Переводчик по фамилии Лукс убирал бумаги и уходил. Иногда звонил по телефону Шнапек – это означало, что Ерофеев должен ехать на вокзал встречать заезжего гостя из Берлина или генерала, командующего корпусом. Ерофеев надевал чёрное пальто, выданное ему для таких случаев, и барашковую шапку, кланялся, когда полагалось, дотрагивался до руки высокого гостя, если ему подавали руку. Издали, из-за забора, на него глядели железнодорожники, случайные прохожие, возвращавшиеся с базара. Два или три раза Ерофеева фотографировали вместе с немцами. Шнапек показал ему немецкую газету, где Ерофеев увидел себя и немцев. О Ерофееве в газете было сказано, что он глава русского населения такого-то округа и что он снискал уважение населения строгостью и справедливостью.
Население видело своего «главу» только в тот час, когда Ерофеев ехал в управу или возвращался из управы. Люди глядели в его сторону невидящими, пустыми глазами. Они глядели на сытых лошадей с подстриженными хвостами, высокую фасонную бричку, на кучера и на охранника-полицейского, но Ерофеева как бы не замечали. А между тем он иногда встречал знакомых людей, с которыми ему доводилось дружелюбно толковать о видах на урожай, когда он был агрономом. Ему случалось встречать приятелей, которые приходили к нему до войны поиграть в шахматы, выпить и закусить накануне выходного дня. Теперь они старались не смотреть в его сторону, да и ему не хотелось встречаться с ними взглядом.
Однако Ерофеев всё ещё считал, что он не совершил ничего такого, что вызывало бы к нему ненависть горожан и крестьянского населения. Его имя на приказах и объявлениях? Но разве он сам приводит в исполнение казни? Этим занимаются другие.
Однажды в седьмом часу утра его поднял адъютант Шнапека и заставил одеться. На этот раз ему было приказано надеть сапоги и непромокаемый плащ – было дождливое утро.
На улице его ожидали Шнапек и два офицера полевой жандармерии, сидевшие в автомобиле. Позади автомобиля стоял броневик. Шнапек посадил Ерофеева впереди себя и, положив ему руку на плечо, сказал:
– Мы едем в Тучково.
Ерофеев почувствовал некоторое беспокойство. Он слыхал о том, что в селе Тучкове убили немецкого солдата и ранили полицейского. Об этом селе в последние дни упоминал в разговорах с немцами переводчик Лукс. Теперь он понял, почему у городской заставы их ожидали солдаты, посаженные в грузовики.
– Вы должны помнить, что вы не только бургомистр, начальник города, но и начальник района, – сказал Шнапек. – И вы должны показать строгость. Полевая жандармерия и охранная полиция будут исполнять ваши приказы. Тот, кто останется жить, должен знать, что русских крестьян наказывал их соотечественник. Слишком много говорят о том, что мы плохо обращаемся с населением. Пусть люди видят, что поставленные нами власти сами расправляются с врагами нового порядка. Сегодня утром село Тучково останется только как название на карте...

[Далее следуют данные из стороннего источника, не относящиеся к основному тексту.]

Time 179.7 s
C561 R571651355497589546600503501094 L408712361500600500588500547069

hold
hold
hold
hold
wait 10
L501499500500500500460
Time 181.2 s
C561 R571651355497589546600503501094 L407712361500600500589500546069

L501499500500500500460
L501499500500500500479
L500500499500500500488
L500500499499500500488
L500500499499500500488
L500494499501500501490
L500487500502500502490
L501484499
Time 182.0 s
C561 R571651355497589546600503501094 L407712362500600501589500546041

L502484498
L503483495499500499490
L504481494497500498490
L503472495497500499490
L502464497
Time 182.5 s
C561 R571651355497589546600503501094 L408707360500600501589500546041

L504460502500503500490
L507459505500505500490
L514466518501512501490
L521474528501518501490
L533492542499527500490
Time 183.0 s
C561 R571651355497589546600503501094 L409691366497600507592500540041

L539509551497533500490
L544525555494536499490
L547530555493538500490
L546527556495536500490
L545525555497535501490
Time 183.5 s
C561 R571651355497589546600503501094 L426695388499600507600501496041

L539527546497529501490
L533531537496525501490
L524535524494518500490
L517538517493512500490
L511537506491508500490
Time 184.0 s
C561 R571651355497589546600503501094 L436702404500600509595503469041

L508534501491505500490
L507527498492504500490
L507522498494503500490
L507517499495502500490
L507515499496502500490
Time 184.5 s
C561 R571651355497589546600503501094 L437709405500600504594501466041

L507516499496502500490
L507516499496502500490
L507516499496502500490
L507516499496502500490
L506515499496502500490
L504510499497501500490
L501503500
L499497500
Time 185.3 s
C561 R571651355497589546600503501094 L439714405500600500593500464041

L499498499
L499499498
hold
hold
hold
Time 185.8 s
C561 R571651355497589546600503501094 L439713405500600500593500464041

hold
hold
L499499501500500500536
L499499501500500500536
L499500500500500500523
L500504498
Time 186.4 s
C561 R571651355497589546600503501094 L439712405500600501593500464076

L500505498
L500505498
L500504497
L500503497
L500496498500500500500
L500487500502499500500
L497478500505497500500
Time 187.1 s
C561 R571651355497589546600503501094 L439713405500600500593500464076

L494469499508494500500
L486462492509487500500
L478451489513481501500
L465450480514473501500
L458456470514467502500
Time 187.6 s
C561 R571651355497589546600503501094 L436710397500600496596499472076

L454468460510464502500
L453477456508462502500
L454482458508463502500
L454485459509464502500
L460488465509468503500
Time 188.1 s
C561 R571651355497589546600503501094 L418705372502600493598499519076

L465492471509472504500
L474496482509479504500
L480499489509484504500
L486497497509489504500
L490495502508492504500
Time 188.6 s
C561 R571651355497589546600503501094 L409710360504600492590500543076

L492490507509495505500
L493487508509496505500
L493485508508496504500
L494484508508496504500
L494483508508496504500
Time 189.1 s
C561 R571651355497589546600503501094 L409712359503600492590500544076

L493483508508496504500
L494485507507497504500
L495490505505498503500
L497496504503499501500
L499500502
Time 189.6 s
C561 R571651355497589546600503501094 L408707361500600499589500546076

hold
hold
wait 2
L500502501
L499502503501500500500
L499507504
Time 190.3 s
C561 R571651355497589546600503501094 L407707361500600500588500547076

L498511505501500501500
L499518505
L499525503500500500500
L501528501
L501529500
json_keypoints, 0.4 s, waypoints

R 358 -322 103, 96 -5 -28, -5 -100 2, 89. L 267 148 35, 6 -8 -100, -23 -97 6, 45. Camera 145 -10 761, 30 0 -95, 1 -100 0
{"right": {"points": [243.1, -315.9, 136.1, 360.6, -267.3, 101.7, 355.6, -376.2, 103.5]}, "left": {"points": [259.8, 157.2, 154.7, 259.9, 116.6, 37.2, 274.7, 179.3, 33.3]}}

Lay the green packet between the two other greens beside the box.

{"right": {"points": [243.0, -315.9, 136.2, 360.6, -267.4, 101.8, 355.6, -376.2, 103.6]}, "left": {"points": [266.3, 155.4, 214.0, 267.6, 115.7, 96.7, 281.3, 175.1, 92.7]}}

Они поднялись на косогор. Дождя уже не было, день прояснился, в отдалении, у берёзовой рощи, показалось большое село. Золотая, осенняя листва белоствольных берёз, высокая белая колокольня над обрывом, рассыпанные по склону избы, мирный дымок из печных труб. Казалось, это прежняя, безмятежная сельская тишина.